Sample # of cells # of cells passing QC # of cells with at least one CNV # number of CNVs # of losses # of gains
PTA/06CC_MSA1 13 5 4 8 4 4
PTA/10FC_Control 12 6 2 2 0 2
PicoPLEX/06CC_MSA1 15 11 3 21 6 15
PicoPLEX/10FC_Control 7 4 1 4 2 2
PicoPLEX/01CC_MSA2 12 8 3 4 1 3

43_T2T_SpecificGains.R

  • For these analyses, we used samples that were aligned to T2T and lifted over to hg38, passing both the MAD (<= 0.3) and confidence score (>=0.7) filters. There are 25 PicoPLEX cells and 14 PTA cells. One PicoPLEX cell ("A24_v2_Exp9_1_sn5_sample1_06_CC_S24_R") was excluded from the analyses due to the absence of a T2T version.
  • Using the Ginkgo reported CNV1 file, gains (CN > 2) were saved into the text files for both T2T and liftover versions. These text files are located in the following directory: ./data/processed/t2t_gains/
  • The T2T profile of each cell is indicated with a '_t2t.bed' extension, and the liftover profile of the same cell is indicated by a '_lift.bed' extension.

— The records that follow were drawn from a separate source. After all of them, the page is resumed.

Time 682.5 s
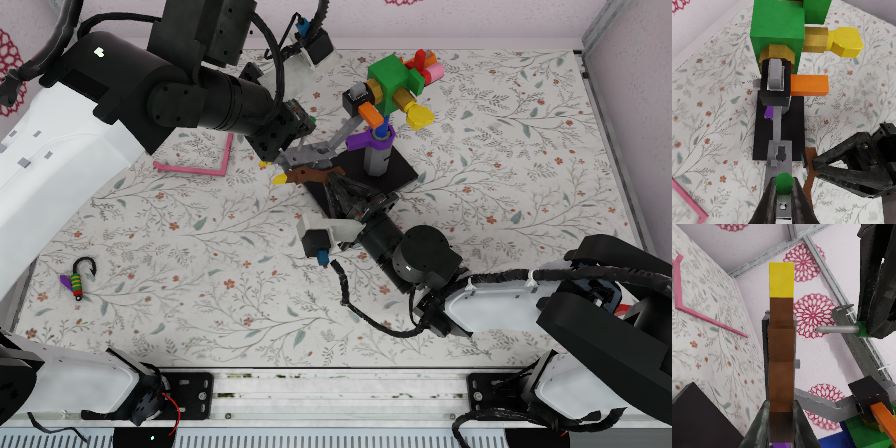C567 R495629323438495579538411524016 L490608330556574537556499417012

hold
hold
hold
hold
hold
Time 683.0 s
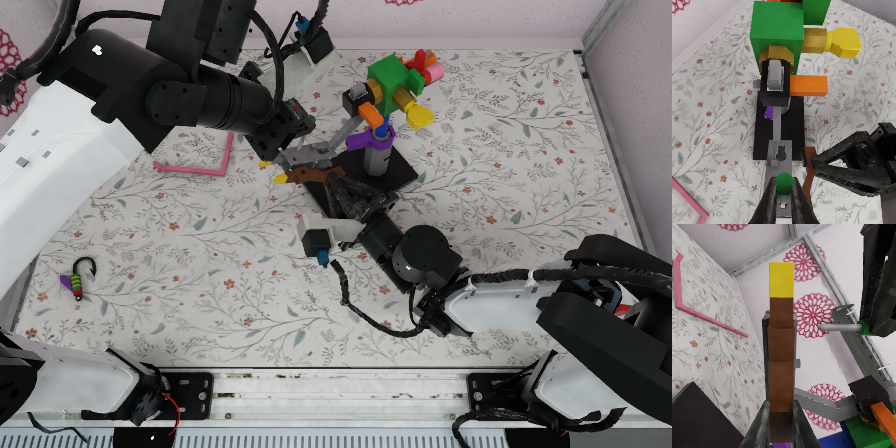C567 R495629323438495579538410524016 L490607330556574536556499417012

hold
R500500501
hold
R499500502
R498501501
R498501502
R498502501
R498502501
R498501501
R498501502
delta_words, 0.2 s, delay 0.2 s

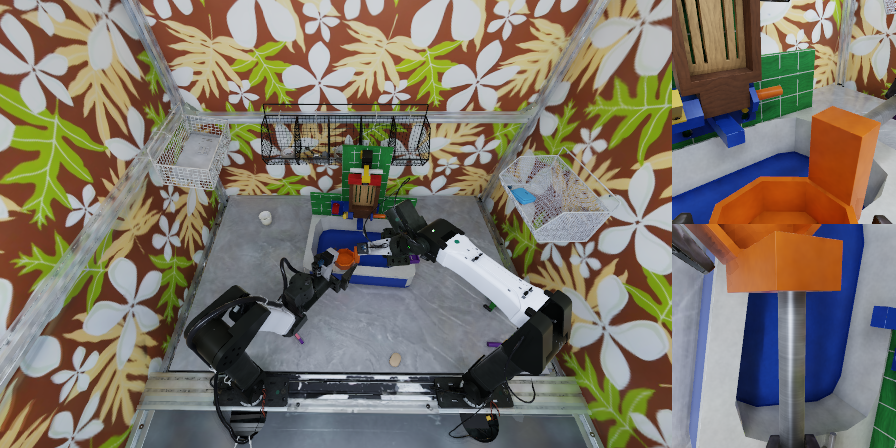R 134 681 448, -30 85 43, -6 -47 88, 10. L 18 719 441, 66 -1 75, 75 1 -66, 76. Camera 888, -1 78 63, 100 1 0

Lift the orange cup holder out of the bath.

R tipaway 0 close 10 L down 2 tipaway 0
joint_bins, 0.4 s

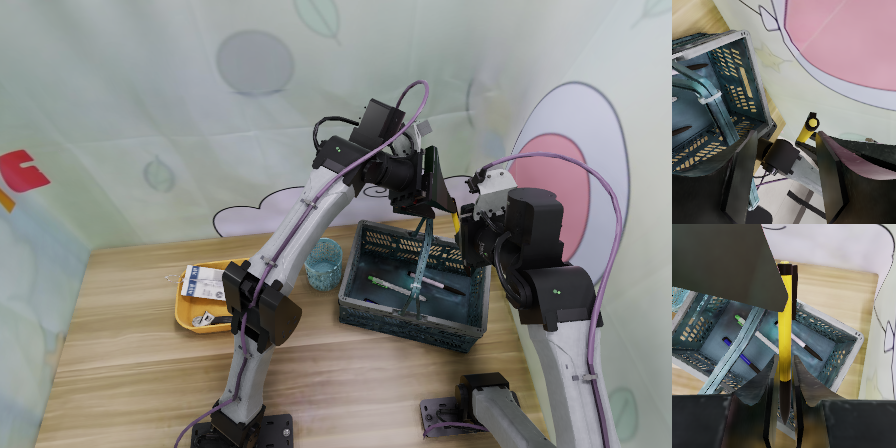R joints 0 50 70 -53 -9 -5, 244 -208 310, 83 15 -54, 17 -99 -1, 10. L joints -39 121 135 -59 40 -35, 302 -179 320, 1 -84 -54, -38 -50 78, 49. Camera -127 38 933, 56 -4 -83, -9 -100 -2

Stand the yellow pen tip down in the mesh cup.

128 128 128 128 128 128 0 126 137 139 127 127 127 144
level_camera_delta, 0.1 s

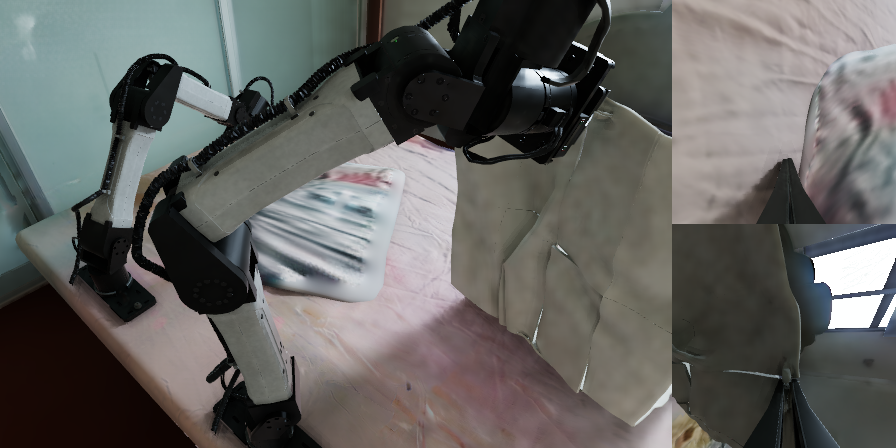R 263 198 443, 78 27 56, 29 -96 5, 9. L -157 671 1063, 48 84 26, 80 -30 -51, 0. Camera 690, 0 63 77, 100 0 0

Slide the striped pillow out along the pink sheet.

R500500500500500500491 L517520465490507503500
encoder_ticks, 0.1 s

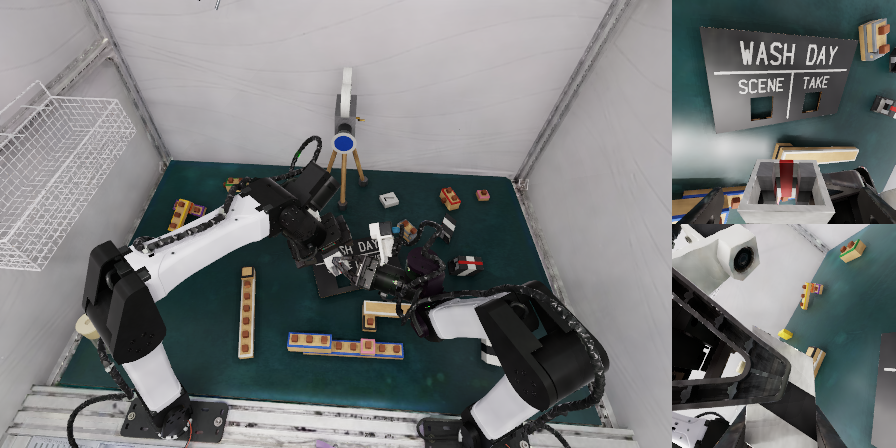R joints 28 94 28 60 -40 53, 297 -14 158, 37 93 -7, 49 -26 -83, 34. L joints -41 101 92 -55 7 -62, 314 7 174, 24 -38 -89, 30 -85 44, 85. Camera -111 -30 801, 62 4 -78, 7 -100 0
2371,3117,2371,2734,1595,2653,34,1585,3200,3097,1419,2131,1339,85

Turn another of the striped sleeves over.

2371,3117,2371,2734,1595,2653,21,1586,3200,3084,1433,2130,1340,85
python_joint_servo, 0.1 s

44_Download_T2Tspecific_TableBrowser.sh

T2T specific genomic regions was downloaded from the UCSC Table Browser and then sorted.

45_T2TGain.sh

  • bedtools subtract (v2.30.0) was used to remove intervals in the T2T gains (CN > 2) overlapping with intervals in the lifted-over version.
  • 1-based coordinates were converted into 0-based.
  • If the T2T-specific gains for each cell showed a minimum of 50% overlap with the bed file obtained from the UCSC Table Browser, those positions were kept for the analysis (using Bedtools v2.30.0 with the intersect -f 0.50 -wo).

47_WriteTableSignificantCNVs_MSA.R & 48_WriteTableSignificantCNVs_MSA_PANTHER_BP.R & 49_MSA_Revigo_BP.R & 50_MSA_Revigo_BP_Main.R

A list of genes covered by significant CNVs was separately identified for MSA patients and controls using the Ensembl BioMart package. The gene lists were submitted to PANTHER to identify statistical overrepresentations in any GO categories. The remaining analyses were conducted as described in Perez-Rodriguez et al. 2019.

64_Copykit_Script.R & 65_write_cn_segments.R

CopyKit was run by Caoimhe Morley and Ida Bomann. DNAcopy alpha parameter: 0.01

66_Samplot.sh

Samplot was run by Christos Proukakis.